Transmutations: Making Them Stick

Most married couples will, throughout the course of the marriage, exchange any number of gifts with each other. Gifts such as jewelry, clothing, cars, etc., are considered articles of a personal nature intended to be used solely or principally by the receiving spouse, and for the most part have no legal significance. If the parties were to later divorce, all such gifts would become the separate property of the receiving spouse.

But suppose the “gift” was a community property asset that one spouse wanted to give to the other as his/her separate property. Or a spouse’s separate property that he/she wanted to give to the community, or to the other spouse as his/her separate property. In California, an exchange of this nature is called a “transmutation,” and if it is not done correctly, it will fail, regardless of the clear intent of the parties.

What Is A Transmutation?

A transmutation is a change in the characterization of property. Thus, a married couple may, by agreement or transfer, with or without consideration, (1) transmute community property to separate property of either spouse, (2) transmute separate property of either spouse to community property, or (3) transmute separate property of one spouse to separate property of the other spouse. (Family Code § 851.)

 How Is It Done?

Transmutations are governed by California Family Code Section 852, and have been the subject of a number of California Supreme and Appellate Court decisions. Section 852 states, in part:

“(a) A transmutation of real or personal property is not valid unless made in writing by an express declaration that is made, joined in, consented to, or accepted by the spouse whose interest in the property is adversely effected.”

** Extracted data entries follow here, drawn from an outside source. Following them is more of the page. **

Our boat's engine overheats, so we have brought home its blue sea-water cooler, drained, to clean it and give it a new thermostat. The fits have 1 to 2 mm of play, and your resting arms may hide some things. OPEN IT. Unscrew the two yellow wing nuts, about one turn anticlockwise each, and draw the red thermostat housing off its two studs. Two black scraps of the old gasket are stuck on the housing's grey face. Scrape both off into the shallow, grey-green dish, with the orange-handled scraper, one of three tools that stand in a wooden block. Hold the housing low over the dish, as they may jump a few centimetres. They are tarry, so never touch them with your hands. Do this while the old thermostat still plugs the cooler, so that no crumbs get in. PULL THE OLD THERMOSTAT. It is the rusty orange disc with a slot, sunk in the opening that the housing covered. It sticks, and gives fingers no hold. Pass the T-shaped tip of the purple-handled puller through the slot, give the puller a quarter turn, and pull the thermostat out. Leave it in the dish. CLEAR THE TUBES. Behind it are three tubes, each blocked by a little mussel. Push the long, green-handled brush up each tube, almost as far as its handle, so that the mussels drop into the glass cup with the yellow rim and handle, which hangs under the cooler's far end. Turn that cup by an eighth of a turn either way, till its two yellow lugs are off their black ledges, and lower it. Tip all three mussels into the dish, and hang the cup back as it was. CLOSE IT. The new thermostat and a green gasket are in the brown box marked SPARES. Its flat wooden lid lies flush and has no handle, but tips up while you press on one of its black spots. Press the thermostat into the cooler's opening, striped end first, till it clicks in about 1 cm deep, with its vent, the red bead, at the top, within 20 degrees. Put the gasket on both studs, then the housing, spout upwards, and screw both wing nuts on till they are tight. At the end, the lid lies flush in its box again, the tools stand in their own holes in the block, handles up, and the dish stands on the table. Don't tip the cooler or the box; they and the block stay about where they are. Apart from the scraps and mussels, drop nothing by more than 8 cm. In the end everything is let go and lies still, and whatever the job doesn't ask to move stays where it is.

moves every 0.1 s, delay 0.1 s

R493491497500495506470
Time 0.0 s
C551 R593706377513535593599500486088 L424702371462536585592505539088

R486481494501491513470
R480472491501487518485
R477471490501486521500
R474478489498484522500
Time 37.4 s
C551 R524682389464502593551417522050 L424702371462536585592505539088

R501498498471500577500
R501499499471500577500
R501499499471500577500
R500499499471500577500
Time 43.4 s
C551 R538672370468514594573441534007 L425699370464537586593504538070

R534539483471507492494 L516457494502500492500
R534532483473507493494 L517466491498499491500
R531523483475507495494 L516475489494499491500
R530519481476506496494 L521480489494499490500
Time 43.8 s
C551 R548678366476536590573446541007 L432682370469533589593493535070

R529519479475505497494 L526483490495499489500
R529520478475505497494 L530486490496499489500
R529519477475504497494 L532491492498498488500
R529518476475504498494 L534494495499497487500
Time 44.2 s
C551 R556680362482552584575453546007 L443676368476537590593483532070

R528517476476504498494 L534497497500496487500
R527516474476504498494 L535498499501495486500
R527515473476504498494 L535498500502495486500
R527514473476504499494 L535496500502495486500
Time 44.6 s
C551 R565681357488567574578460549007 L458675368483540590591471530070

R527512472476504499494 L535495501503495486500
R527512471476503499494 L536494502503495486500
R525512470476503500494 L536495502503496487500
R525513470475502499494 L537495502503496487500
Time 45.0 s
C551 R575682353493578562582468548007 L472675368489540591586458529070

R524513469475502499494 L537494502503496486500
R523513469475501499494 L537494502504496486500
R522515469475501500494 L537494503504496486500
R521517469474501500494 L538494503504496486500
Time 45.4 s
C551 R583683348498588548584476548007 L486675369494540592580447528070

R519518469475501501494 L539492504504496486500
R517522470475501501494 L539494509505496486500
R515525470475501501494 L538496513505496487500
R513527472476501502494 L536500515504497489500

Thus, the first requirement for a valid transmutation is a writing. Next, the writing must contain an express declaration. The California Supreme Court interpreted the “express declaration” provision as “requiring language which expressly states that a change in the characterization or ownership of the property is being made.” (Estate of MacDonald (1990) 51 Cal.3d 262, 272.)

Further, the determination of whether the language of a writing purporting to transmute property meets the MacDonald test must be made by reference to the writing itself, without resort to extrinsic evidence (meaning outside evidence, beyond the writing on its face). Finally, the express declaration must be “made, joined in, consented to, or accepted by the spouse whose interest in the property is adversely effected.”

The MacDonald Court noted that although no particular terms, such as “transmutation,” “community property” or “separate property” are required in an express declaration, nevertheless, it must be clear from the writing that the adversely effected party was aware that the legal effect of his/her signature on the writing might be to alter the character or ownership of his/her interest in the asset.

The Take Away

There are no exceptions to the requirements of Family Code Section 852. If you and your spouse wish to transmute property, you need to comply with the statutory requirements and you need to include the proper language, or else it may not be enforceable upon divorce. Thus, if you intend to transmute property, it is wise to consult with an attorney.